Бессмысленные крики оказались напевом или чтением нараспев, напоминая полузабытые церковные службы, но в них звучала невообразимая ненависть.

— Дьяволы! Демоны! О Господи! Иисусе Христе, помоги слуге своему…

Пока я стоял, пялясь на это разворачивающееся перед моими глазами представление, человек нагнулся, схватил огромный камень и с великим усилием поднял его над головой. Не раздумывая, я двумя быстрыми шагами преодолел разделявшее нас расстояние и с силой пнул его прямо в яйца. Это был единственный прием, которому я научился, главным образом сам получая подобные удары во время игры в футбол, и когда моя нога врезалась ему между ног, я точно знал, что он сейчас почувствовал. Я отскочил, стараясь сохранить равновесие и не наступить на распростертого на земле ребенка, а человек издал придушенное блеяние. Руки его бессильно обвисли, камень упал на голову и свалился на плечо, а потом и на землю. Раздался мерзкий звук, похожий на треск. Икая, человек крутанулся на месте и рухнул; из головы у него текла кровь. Откатившись в сторону через заросли вереска, он с трудом поднялся на ноги и понесся прочь через пустошь, причитая и завывая, как изгнанный дух, пока его голос не заглушило посвистом ветра.
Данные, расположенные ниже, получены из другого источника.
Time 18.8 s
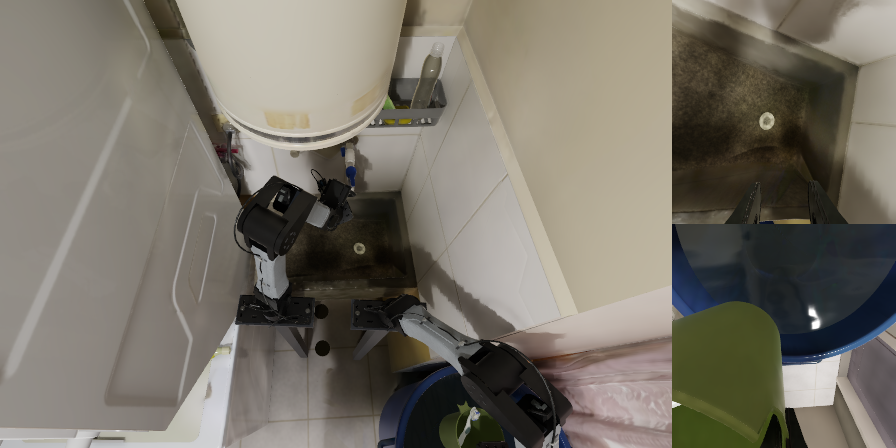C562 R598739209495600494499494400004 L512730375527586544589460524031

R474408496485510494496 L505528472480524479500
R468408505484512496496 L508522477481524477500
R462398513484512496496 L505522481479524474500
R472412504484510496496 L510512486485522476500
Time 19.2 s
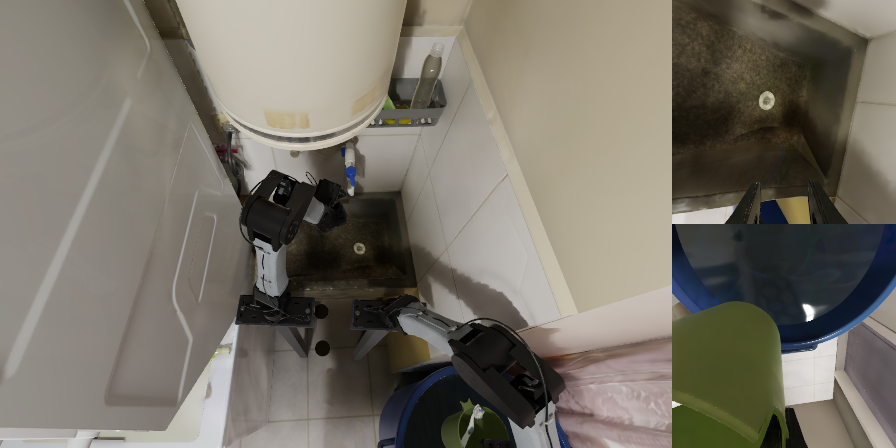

Я теперь слышал только собственное прерывистое дыхание и шум крови в ушах. Тело по-прежнему лежало на земле лицом вниз. Мне были видны подошвы босых ног, белые и жалкие. Я опустился на колени. Нерешительно обхватил его руками и перевернул. Плащ перекрутился, так что мне пришлось потрудиться, чтобы засунуть руку внутрь и проверить, бьется ли сердце. Я не нащупал ничего, кроме странной, поддающейся под моим нажимом мягкости.
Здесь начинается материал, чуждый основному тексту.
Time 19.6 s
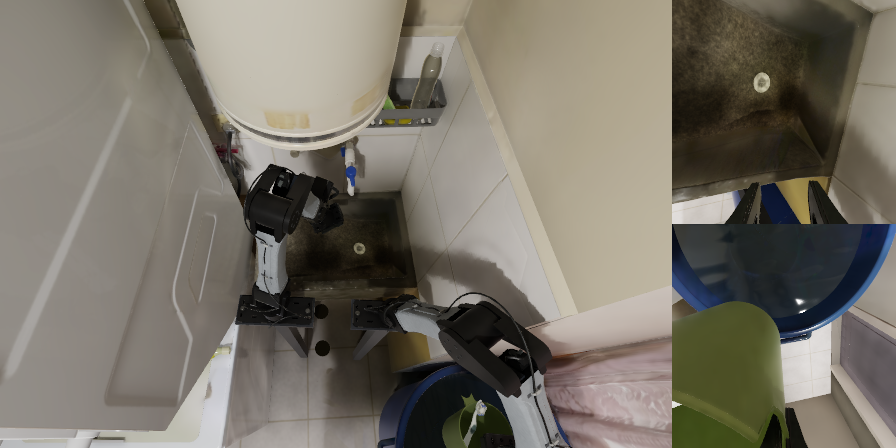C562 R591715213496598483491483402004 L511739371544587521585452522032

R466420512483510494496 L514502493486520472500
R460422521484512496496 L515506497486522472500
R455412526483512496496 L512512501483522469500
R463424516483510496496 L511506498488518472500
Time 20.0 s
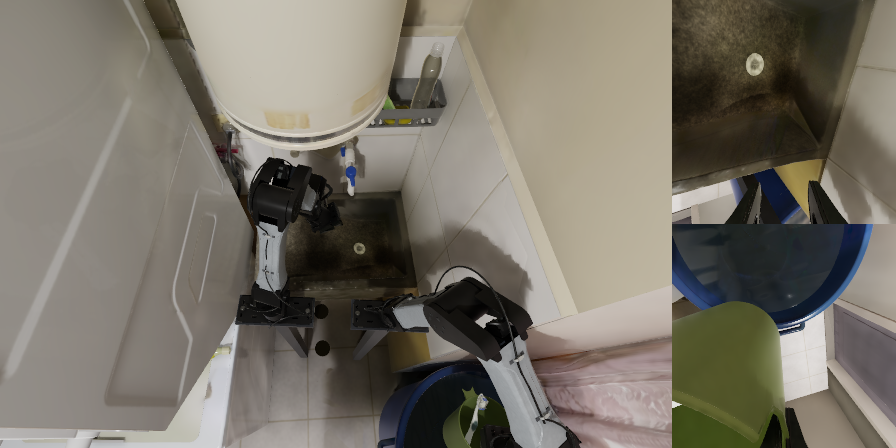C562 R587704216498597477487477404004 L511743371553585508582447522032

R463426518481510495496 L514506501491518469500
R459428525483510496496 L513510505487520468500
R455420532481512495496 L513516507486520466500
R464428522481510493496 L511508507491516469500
Тут из складок плаща выскочила рука и схватила меня за запястье. Тонкая рука с пальцами, унизанными кольцами и перстнями из тяжелого золота со сверкающими драгоценными камнями. А на меня из-под изогнутых бровей уставилась пара огромных темных глаз. Женских глаз.

И словно откуда-то издалека донесся голос, тихий и довольный. Я узнал его — это она надо мной смеялась.

— Я — Анна Дука Комнина, византийская принцесса, — произнесла насмешница. — И если ты немедленно не уберешь свои грабки с моей груди, то пожалеешь, здорово пожалеешь!